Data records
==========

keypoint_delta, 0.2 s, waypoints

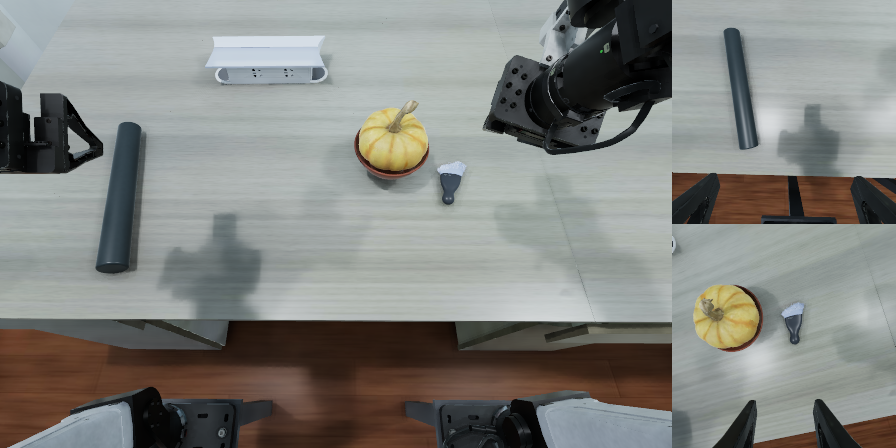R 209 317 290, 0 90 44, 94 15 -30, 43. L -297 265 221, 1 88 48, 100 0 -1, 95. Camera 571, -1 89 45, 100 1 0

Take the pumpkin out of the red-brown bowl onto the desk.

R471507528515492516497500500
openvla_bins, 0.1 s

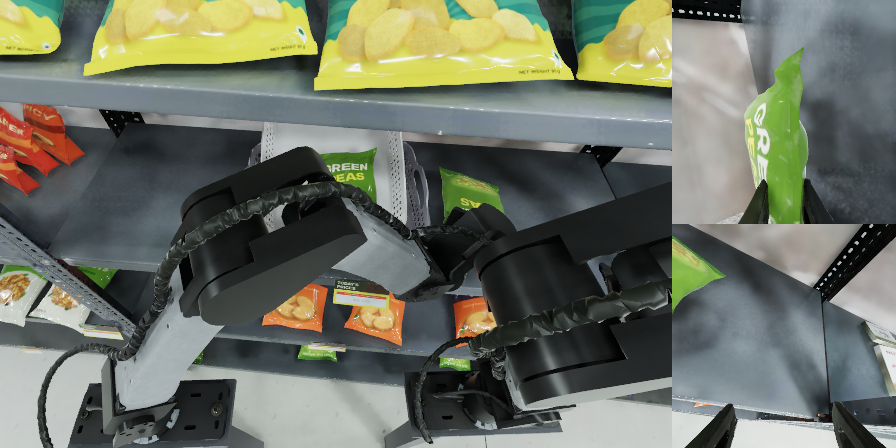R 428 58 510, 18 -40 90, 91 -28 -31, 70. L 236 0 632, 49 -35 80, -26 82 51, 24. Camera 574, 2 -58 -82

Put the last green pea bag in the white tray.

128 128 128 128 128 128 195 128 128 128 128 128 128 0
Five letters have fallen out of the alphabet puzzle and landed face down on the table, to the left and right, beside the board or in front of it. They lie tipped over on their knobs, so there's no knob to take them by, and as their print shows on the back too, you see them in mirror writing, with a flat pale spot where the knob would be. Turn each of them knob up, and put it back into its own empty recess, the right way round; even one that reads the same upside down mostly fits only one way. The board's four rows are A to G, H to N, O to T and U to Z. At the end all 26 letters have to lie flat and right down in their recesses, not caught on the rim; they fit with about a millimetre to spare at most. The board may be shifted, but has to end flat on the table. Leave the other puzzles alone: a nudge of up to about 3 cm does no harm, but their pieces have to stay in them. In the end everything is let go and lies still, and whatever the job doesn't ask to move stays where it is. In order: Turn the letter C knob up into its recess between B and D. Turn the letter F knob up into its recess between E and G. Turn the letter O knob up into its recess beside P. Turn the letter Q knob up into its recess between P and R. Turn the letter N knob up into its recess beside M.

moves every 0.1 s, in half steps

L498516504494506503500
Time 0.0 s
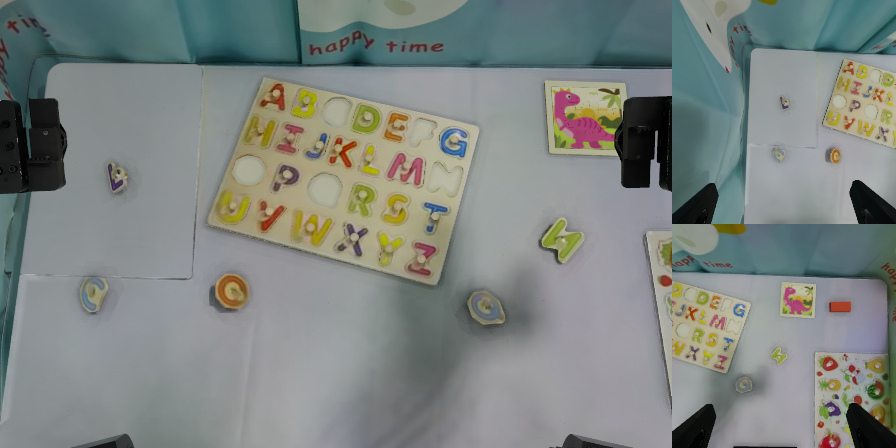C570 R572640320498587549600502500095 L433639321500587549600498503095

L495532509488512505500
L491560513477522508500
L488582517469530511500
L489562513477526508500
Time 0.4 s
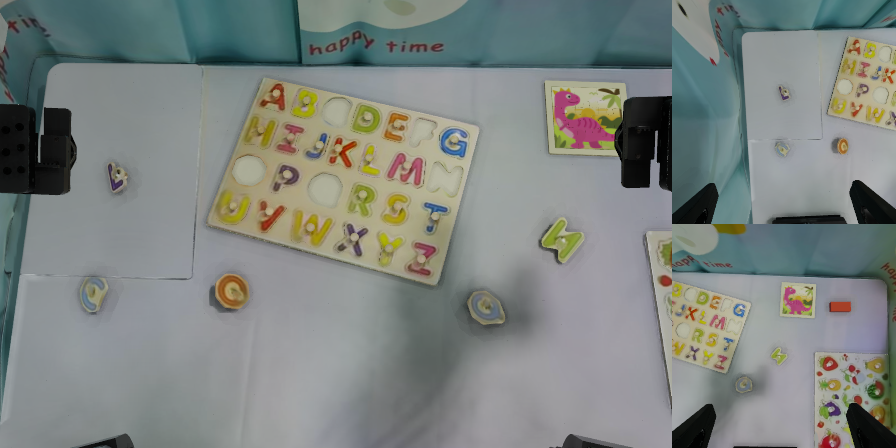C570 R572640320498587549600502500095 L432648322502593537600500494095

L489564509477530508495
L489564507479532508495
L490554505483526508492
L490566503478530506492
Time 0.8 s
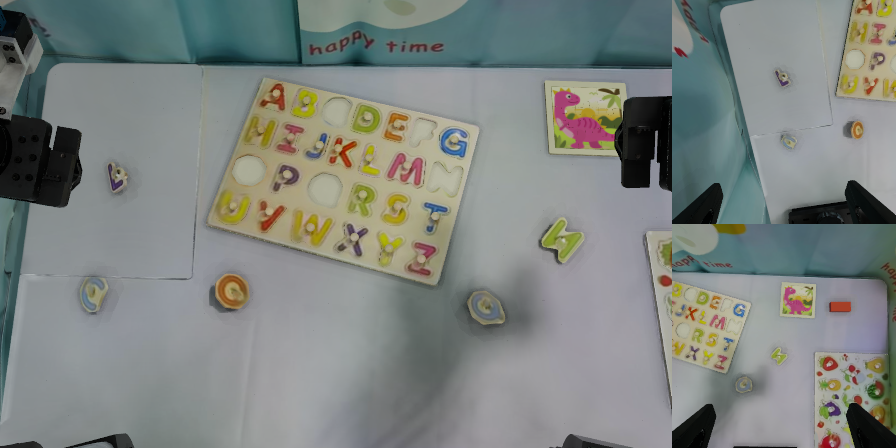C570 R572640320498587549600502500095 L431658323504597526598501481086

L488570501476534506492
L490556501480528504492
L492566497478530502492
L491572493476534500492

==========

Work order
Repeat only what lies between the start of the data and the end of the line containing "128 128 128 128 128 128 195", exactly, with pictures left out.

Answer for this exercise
keypoint_delta, 0.2 s, waypoints

R 209 317 290, 0 90 44, 94 15 -30, 43. L -297 265 221, 1 88 48, 100 0 -1, 95. Camera 571, -1 89 45, 100 1 0

Take the pumpkin out of the red-brown bowl onto the desk.

R471507528515492516497500500
openvla_bins, 0.1 s

R 428 58 510, 18 -40 90, 91 -28 -31, 70. L 236 0 632, 49 -35 80, -26 82 51, 24. Camera 574, 2 -58 -82

Put the last green pea bag in the white tray.

128 128 128 128 128 128 195 128 128 128 128 128 128 0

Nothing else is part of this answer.